The School District contends the trial court erred in determining (1) its causes of action for breach of contraсt and bad faith are barred by the terms of the policy, (2) the terms of the assault and battery exclusion relieve National Union of its duty to defend and indemnify against the claims asserted by R.C.S., and (3) National Union had no duty to defend or indemnify against the claims asserted by a non-insured under the policy.

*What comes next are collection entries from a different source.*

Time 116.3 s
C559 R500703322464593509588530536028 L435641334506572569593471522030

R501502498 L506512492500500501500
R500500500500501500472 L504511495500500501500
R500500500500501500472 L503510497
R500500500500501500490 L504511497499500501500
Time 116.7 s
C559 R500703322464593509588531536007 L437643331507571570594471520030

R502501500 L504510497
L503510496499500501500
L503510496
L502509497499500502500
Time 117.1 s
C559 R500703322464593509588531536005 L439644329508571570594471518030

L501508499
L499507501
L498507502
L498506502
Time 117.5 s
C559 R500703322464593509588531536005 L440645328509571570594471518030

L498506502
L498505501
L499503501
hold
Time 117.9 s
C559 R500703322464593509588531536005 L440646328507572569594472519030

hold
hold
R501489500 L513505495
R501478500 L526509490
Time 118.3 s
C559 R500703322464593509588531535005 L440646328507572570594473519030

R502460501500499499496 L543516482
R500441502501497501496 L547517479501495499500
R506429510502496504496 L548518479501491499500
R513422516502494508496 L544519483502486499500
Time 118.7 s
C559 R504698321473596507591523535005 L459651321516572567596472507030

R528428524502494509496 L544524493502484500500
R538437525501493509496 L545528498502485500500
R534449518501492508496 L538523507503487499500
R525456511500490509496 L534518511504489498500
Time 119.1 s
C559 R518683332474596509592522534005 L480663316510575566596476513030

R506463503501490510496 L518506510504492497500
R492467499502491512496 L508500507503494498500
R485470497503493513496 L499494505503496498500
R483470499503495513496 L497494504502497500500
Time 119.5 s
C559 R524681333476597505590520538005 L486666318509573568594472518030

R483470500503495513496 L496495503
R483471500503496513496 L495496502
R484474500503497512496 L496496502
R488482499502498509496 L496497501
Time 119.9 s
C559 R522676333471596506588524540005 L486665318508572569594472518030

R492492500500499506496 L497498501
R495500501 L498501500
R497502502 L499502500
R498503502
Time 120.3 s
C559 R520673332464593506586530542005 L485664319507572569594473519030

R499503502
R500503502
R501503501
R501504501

A motion for judgment on the pleadings is properly granted only if the pleadings show no genuine issue of fact exists, and the mov-ant is entitled to judgment as a matter of law. Kelly v. Nationwide Insurance Co.,
Although we are reviewing the trial court’s interpretation of the instant policy in light of the claims raised in the undеrlying complaint, we need not defer to the trial court’s finding since the construction of a contract of insurance is a question of law. United Services Automobile Association v. Elitzky,
An insurer’s duty to defend is distinct from, and broader than, its duty to indemnify an insured. Aetna Casualty and Surety Co. v. Roe,
An insurer who refuses to defend its insured from the outset does so at its peril, Roe,
The question before us is not whether National Union was obliged to pay anything; rather the question is whether it had a duty to defend the School District. More precisely, the issue is whether the exclusionary language of the policy excused, as a matter of law, the otherwise manifest obligation to defend. If it does not do so unambiguously, we must reverse the trial court.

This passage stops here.